In considering these factors in the light most favorable to appellant, it does not appear that reasonable minds could only conclude that the balance weighs in favor of Hamilton. Long-term, unprotected exposure to asbestos dust is dangerous and can result in early death. It is argued that no warning was issued by Hamilton to Wheeling-Pitt. Even if Hamilton did warn Wheeling-Pitt, Hamilton could have noticed, as it regularly toured the plant, that Wheeling-Pitt was not implementing plans for asbestos protection and thus was not a reliable conduit of information. Furthermore, the burden on Hamilton to attempt to warn the users was not so obviously impracticable that summary judgment must be rendered as a matter or law.

We prefer to liken the case at hand to Adkins v. GAF Corp. (C.A. 6, 1991), 923 F.2d 1225. In Adkins, asbestos was supplied to a plant in bags. No warning was provided to the plant or to the plant's employees. Id. at 1228. After being sued by a plant employee for failure to warn, the supplier argued that the plant was a sophisticated purchaser upon which the supplier could rely to warn the employees. The court stated that the question of whether reliance on the plant was reasonable involves a fact-specific evaluation. The court emphasized that the bags of asbestos were ideal spots for warning labels. The court also pointed out that the supplier's sales personnel were familiar with the plant's operations and thus were aware of the plant's procedures, or lack thereof, for handling asbestos. Any negligence of the plant for failing to warn its employees was held to be foreseeable by the supplier. Id. at 1231. See, also, Steinke v.Koch Fuels, Inc. (1992), 78 Ohio App.3d 791 where the Tenth Appellate District viewed the aforementioned factors and reversed summary judgment stating that the defendant bulk fuel supplier did not reasonably rely on ODOT as a knowledgeable purchaser to warn its employees of the dangers of explosions.

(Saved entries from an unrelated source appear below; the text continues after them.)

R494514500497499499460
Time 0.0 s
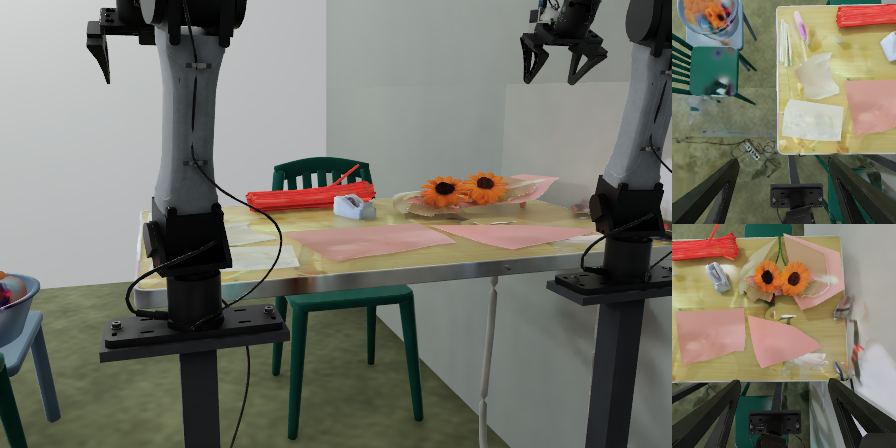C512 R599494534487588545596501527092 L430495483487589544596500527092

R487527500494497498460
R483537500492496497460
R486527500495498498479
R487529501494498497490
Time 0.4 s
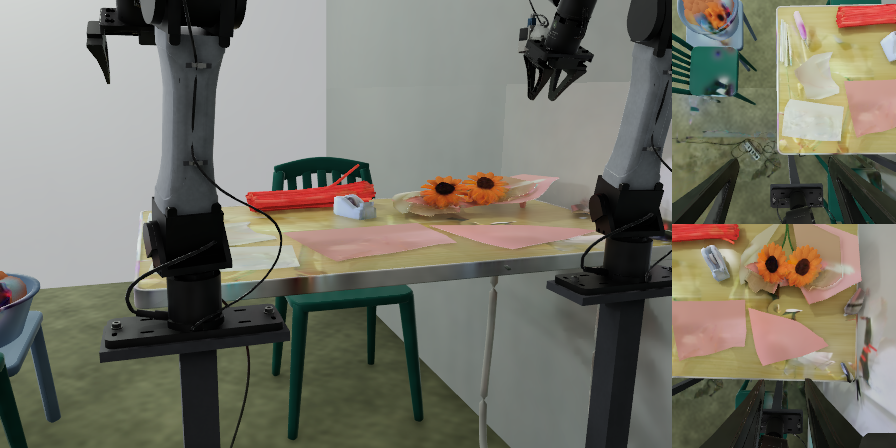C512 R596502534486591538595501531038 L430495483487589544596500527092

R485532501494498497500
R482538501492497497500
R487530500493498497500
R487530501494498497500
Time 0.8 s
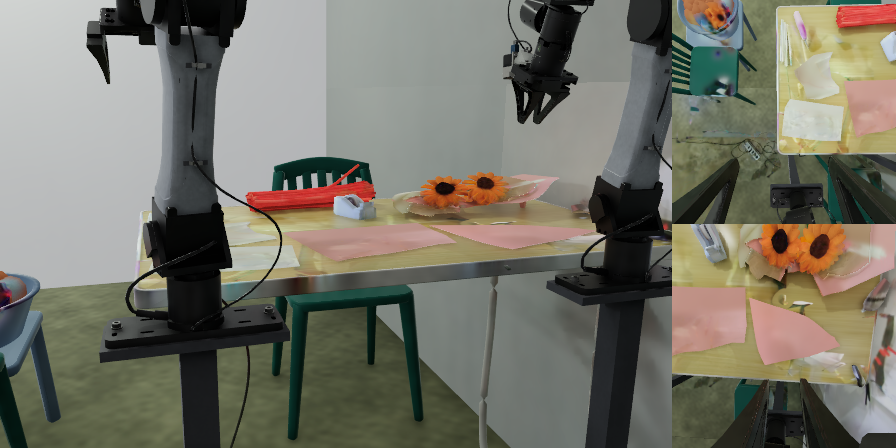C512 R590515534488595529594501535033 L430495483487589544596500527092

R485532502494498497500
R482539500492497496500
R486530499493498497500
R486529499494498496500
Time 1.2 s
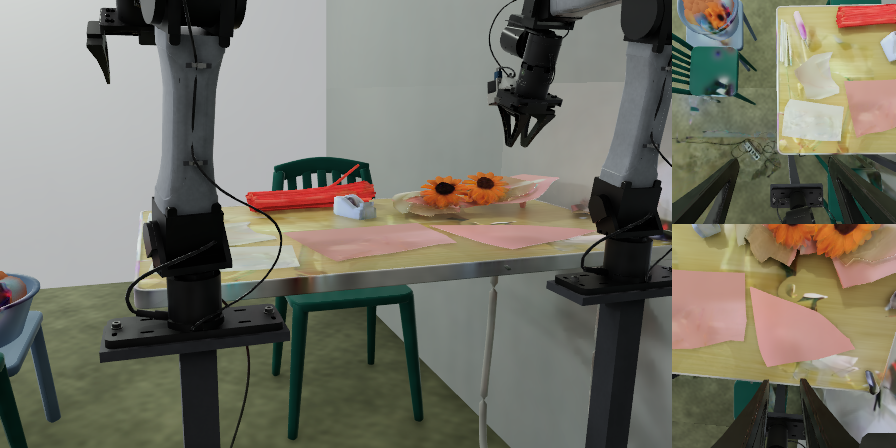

For all of the foregoing reasons, summary judgment was improvidently granted. Accordingly, the trial court's judgment is reversed and the cause remanded to the trial court for further proceedings consistent with this court's opinion and according to law.

Donofrio, J., concurs, Waite, J., concurs.

_________________________ JOSEPH J. VUKOVICH, JUDGE

1 Appellant also pled a strict liability cause of action; however, appellant does not appeal the grant of summary judgment as to the strict liability claim.

2 The summary judgment became a final appealable order in May 1999 when the trial court added Civ.R. 54 (B) language.